Local and temp arrays are used within a process to hold intermediate results. Local arrays are explicitly allocated and deallocated and are typically fully formed in at least one dimension. Temp arrays are automatically allocated and deallocated from CPU memory by the runtime system. Blocks of local and temp arrays may be allocated and, if necessary, initialized in GPU memory. This will be explained in more detail in the context of the example in Sect. 3.1.

2.2.2 Expressing Coarse-Grained Parallelism

Coarse-grained parallelism, where tasks are mapped onto MPI processes, is explicitly expressed using a pardo command that is given a list of index variables and an optional list of where clauses, each with a boolean expression. The SIP executes iterations, in parallel in MPI processes, over all possible combinations of the values in the range of the given indices that also satisfy the where clauses. The where clause is most frequently used to eliminate redundant computation when arrays are symmetric. Scheduling of pardo iterations and mapping onto processors is done by the SIP.

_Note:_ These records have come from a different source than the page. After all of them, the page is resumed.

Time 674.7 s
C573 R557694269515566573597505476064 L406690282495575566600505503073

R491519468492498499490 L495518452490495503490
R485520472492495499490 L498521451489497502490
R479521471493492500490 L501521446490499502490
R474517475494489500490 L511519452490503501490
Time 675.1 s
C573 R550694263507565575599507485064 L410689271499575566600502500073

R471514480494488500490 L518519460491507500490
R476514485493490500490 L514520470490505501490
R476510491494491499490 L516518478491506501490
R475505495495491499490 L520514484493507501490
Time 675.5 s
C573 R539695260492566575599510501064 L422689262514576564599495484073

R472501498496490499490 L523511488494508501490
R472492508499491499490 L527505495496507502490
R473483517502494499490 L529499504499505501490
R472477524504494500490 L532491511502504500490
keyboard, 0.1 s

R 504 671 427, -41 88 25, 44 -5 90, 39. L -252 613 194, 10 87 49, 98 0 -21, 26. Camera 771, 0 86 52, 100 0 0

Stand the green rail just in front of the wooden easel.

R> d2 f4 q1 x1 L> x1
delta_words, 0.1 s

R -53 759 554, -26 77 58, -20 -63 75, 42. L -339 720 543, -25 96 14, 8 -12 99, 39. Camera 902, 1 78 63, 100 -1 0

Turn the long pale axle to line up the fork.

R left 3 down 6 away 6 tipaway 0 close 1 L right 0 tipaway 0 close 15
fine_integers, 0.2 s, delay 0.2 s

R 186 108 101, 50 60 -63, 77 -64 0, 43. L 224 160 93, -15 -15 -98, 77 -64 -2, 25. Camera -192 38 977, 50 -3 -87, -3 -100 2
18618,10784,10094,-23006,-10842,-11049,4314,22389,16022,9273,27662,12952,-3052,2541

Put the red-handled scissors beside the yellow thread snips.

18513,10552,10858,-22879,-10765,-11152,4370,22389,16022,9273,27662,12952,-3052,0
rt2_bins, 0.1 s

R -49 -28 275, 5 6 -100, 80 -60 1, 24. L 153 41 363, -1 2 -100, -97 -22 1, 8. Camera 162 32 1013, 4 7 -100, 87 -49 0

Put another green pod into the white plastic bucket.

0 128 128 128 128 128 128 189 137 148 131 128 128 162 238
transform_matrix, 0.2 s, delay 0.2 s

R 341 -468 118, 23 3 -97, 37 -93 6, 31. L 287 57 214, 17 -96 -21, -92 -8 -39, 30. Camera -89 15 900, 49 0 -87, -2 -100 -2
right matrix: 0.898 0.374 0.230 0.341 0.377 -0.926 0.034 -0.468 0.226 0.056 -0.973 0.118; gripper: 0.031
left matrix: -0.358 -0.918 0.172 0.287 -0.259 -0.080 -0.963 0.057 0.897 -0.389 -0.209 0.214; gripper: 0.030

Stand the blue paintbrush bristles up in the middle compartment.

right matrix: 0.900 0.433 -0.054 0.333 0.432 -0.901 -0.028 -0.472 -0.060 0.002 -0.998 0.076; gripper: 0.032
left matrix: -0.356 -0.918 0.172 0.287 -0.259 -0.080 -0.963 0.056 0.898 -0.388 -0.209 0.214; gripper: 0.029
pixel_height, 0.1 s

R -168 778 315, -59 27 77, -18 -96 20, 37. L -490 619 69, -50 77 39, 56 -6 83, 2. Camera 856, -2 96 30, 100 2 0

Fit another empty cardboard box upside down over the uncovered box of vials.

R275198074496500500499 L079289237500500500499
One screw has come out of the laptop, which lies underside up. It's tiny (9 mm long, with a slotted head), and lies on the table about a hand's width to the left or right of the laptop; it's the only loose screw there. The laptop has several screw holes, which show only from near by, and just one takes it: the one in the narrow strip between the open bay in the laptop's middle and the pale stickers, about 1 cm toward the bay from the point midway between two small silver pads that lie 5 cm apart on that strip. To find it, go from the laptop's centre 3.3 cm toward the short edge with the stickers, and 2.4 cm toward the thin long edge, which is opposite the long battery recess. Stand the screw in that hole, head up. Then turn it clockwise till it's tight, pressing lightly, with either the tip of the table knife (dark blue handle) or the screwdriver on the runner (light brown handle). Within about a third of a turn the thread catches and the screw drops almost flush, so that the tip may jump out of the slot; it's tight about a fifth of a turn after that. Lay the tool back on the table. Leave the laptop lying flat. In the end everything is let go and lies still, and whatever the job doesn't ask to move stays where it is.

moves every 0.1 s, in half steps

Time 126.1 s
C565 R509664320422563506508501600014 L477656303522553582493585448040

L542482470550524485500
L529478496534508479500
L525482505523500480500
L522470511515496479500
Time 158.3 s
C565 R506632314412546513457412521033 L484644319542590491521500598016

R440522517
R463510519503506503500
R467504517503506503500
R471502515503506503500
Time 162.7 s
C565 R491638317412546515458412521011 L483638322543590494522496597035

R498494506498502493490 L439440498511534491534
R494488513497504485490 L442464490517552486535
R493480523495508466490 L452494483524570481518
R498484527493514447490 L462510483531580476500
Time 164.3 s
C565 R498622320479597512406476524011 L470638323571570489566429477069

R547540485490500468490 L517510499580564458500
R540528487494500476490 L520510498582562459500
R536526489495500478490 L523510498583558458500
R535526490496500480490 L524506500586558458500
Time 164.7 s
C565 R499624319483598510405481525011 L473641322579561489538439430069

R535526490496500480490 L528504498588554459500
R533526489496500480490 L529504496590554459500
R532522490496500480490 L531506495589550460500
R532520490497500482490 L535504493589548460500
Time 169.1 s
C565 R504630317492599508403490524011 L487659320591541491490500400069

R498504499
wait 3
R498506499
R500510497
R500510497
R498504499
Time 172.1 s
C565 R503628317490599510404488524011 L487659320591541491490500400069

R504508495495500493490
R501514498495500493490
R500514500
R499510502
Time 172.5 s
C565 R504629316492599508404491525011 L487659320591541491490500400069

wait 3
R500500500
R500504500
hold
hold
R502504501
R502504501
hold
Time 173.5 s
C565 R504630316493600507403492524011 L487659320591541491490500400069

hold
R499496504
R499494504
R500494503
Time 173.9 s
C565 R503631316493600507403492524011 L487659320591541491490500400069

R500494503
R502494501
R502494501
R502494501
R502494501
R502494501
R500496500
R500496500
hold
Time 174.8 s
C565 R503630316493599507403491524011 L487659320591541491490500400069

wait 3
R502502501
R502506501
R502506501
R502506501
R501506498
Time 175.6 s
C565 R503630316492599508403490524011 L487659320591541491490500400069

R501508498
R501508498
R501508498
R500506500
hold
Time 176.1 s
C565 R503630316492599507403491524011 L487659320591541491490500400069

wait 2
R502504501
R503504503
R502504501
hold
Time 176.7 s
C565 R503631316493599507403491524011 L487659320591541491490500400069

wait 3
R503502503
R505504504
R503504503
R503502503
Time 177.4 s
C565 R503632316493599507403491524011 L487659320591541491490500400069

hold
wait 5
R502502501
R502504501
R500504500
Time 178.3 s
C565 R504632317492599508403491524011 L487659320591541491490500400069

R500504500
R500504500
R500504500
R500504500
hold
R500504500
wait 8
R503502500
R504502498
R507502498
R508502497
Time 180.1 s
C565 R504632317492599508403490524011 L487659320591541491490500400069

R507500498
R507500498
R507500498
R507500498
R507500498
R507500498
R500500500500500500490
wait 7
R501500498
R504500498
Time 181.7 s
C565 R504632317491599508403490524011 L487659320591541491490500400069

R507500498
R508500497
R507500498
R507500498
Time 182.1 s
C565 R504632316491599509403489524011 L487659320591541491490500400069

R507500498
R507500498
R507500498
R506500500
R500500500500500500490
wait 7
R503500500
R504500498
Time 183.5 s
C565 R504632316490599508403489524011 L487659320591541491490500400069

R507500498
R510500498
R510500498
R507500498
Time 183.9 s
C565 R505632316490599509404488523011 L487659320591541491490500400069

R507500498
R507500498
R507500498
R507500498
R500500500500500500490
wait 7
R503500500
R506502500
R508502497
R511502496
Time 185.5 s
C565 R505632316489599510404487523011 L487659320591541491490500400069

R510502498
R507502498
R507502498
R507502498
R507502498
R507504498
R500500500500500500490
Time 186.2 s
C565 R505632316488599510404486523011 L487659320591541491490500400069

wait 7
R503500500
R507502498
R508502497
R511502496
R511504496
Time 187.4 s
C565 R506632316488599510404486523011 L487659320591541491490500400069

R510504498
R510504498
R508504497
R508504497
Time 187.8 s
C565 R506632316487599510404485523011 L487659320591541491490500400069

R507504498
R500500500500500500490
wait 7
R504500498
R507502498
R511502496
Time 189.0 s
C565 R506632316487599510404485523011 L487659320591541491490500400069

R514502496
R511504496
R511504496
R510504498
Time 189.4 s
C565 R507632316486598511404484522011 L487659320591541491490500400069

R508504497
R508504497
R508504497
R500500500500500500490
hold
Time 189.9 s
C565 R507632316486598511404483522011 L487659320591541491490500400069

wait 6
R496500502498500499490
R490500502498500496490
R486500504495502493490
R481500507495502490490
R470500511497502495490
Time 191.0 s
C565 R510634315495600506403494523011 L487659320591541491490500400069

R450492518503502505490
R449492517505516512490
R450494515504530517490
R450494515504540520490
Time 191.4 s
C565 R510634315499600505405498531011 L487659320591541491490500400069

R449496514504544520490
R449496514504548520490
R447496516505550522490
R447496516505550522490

2.2.3 Other Control Structures

Other control structures include procedure calls, if and if-else commands, and a do loop. The latter is given a single index variable and conducts a sequential iteration over the range of the index variable. Typically, a computation will require looping over blocks of two or four dimensional arrays. The combination of the pardo loop with the sequential do loop provides a convenient and straightforward way for the SIAL programmer to structure computations.

2.2.4 Example

Figure 1 shows a fragment of a SIAL program that computes the term shown in Eq. 2.
Fig. 1

SIAL implementation of Eq. 2

The pardo M, N, I, J statement in line 1 specifies parallel execution of the loop over the segment indices M, N, I and J. Their declarations have been omitted; the ranges of the indices were given when the index variables were defined. For example, we might have a declarations such as aoindex\(=\) 1, norb where norb (number of orbitals) is a symbolic constant and distributed R (M, N, I, J) declares a distributed array R in terms of M and other index variables. Each worker task will perform the iterations for the index values that have been assigned to it. For each iteration, a block of the temp array tempsum will be used to accumulate the results of the summation and is local to the task. All of its elements are initialized to 0.0 in line 2. The statements do L and do S are sequential loops over the complete ranges of L and S. The statement get T(L, S, I, J) obtains the indicated block of the distributed array T. If the block happens to be stored at the local processor, then the statement does nothing, otherwise it initiates an asynchronous communication to request it from whichever processor holds it. In line 6, V represents an array of 2-electron integrals which could be as large as eight TBs. Rather than storing the entire array, each block of V is computed on demand using the super instruction compute_integrals. In lines 7–8, the contraction of a block of T and a block of V is computed and stored in local array tmp, while tempsum accumulates the sum in line 9. The super instruction implementing the contraction operator, ‘*’ in line 8, ensures that the necessary blocks are available and waits for them if necessary. The put statement saves the result to a distributed array, R. Like the get instruction, a put instruction may require communication with another processor if the indicated block is stored elsewhere. The sip_barrier instructions causes each worker process to wait until the execution of all code above the barrier, including handling of any pending or in-transit messages involved in block transmission, have completed at all worker processes. The runtime system, SIP, handles the data allocation, communication, and locking necessary to properly implement the SIAL semantics.

2.3 SIP

SIAL programs are compiled into SIA bytecode, which is interpreted by the SIP. The SIP is a parallel virtual machine written C/C++, Fortran, and MPI that manages the complexities of dealing with parallel hardware, including communication and I/O.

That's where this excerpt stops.